I am linking up here with Amber Haines whose voice rings true and clear, trying with others to find our own. Go read Amber’s post which pulls on us all and the beautiful words of my people, fast becoming friends.


When I was a babe, I sat in my playpen and looked at books all day. I turned and turned the press-board pages. I never sought release. I was a happy captive.

When I was three, My Dada taught me to read – or told me I could. So, I did. We read the funny papers and whatever else he thought worth our time. In his lap, behind that newspaper, I was given my life.

When I was four, my mama enrolled me in the church pre-school across the street. I went the first day, all excited at what I imagined they would teach me. I raced back home and splayed the pages of the new Readers Digest.  I could not yet make plain sense of it, so I quit. Then and there. Went back to studying with the Master and Sargent of my studies.

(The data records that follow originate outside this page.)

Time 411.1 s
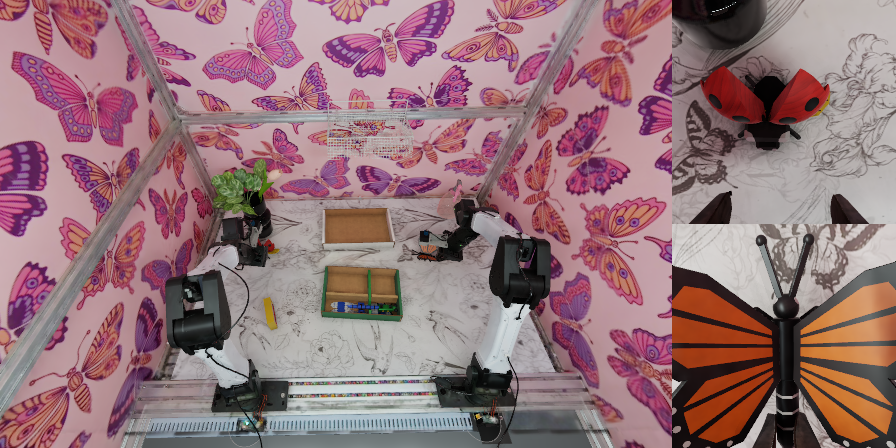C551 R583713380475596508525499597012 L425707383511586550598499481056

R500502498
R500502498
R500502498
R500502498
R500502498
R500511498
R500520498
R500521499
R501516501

Soon, I could read most everything our librarian put before me. And I took to holing up in corners and crevices with my borrowed books.  They transported me and taunted me and tangled me up inside the way good stories do. They became my best friends, until I found my people who loved books as I did.

I say I want to write books, tell my stories… stories I have all lined up in queue, waiting on me, to be me enough and brave enough and able to give them attention enough to hear well the ghosts I must consort. The sense of them standing there, reminds me…Don’t forget…You forget things, now. Don’t forget, hurry to them. 

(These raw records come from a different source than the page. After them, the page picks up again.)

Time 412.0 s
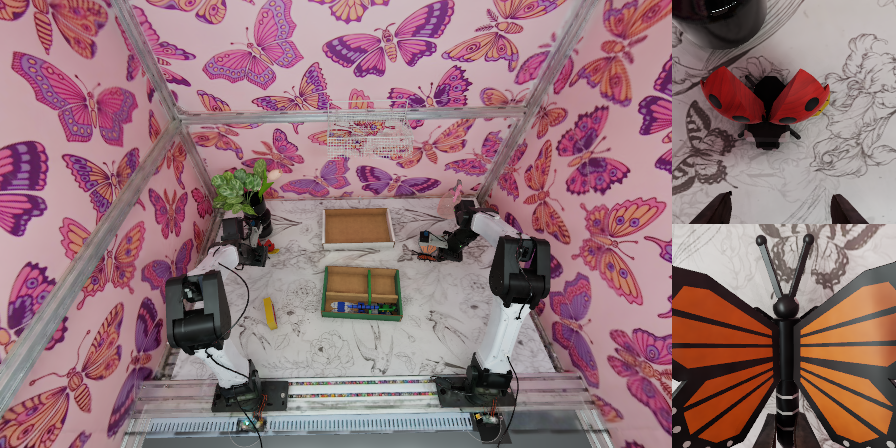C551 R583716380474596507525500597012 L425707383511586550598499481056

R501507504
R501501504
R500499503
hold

I drove all around the home to half of me this weekend. I heard some of those ghosts whisper hoarsely, “Tell it, sugar.” I thought of turning farther south, driving dirt lanes for forensic clues of where those whom neither me nor my parents ever knew died and I was really born. I’ve never set foot on any land they lived upon, it was of course, in another’s name. But I wonder, and sometimes I think I might find it, in my mind if not on a map.

A few years back, I sat with Brother Rick, Alabama’s Keeper of the Story. He charged me plainly, “You have to write those stories. They will die with you. Those folks deserve better.”

I know that is so.

Friends you may find here, in these electric pages, wait on me…my Aunt Bea and my Pop, my mama’s little war-time town, my young-guns, my nemesis and my Nana.

I have a few things to finish, first. But, my stack is shrinking.

Books defined my first years. It is my prayer that they will my last.



Filed under observation

8 responses to “books

  1. Kim, keep writing and do not stop. Your stories are rich and thick in the mouth like an old-timer’s drawl. They are alive. They are important. Keep telling them. So glad to have found you, girl.

  2. Found you through Ambers, yay. I hear a rich story teller’s voice, a narrative of the South beginning its journey out, being introduced to all, like a Southern debutante. Beautiful. Can’t wait for more of your stories and story and even a word from you will be marvelous.

  3. Amber C Haines

    Are we kin?! I love this.

  4. Made for this purpose, you are. Brought me back to my own early love, the Readers Digest jokes. I hope to read your book(s) one day.